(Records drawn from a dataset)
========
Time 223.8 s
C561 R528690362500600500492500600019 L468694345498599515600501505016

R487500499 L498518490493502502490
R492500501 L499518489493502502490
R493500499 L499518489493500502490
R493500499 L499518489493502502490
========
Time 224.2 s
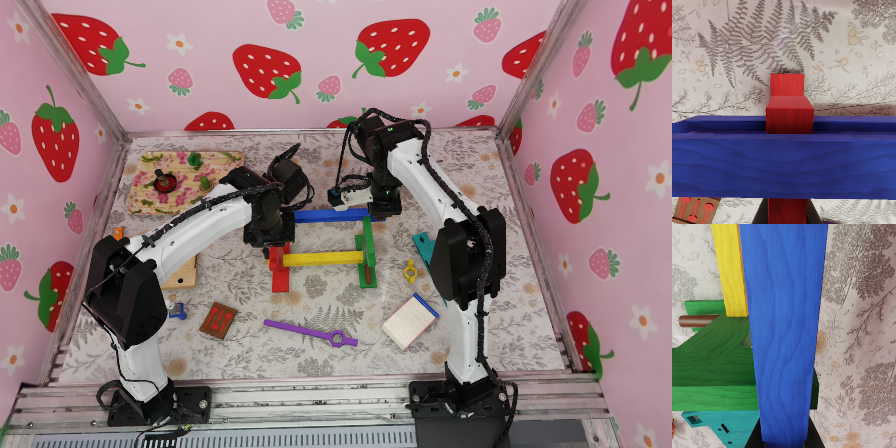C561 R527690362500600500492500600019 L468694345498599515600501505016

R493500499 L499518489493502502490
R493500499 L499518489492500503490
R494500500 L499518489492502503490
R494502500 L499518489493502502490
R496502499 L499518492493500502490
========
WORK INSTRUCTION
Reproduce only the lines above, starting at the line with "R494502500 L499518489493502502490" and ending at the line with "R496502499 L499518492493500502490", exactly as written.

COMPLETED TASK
R494502500 L499518489493502502490
R496502499 L499518492493500502490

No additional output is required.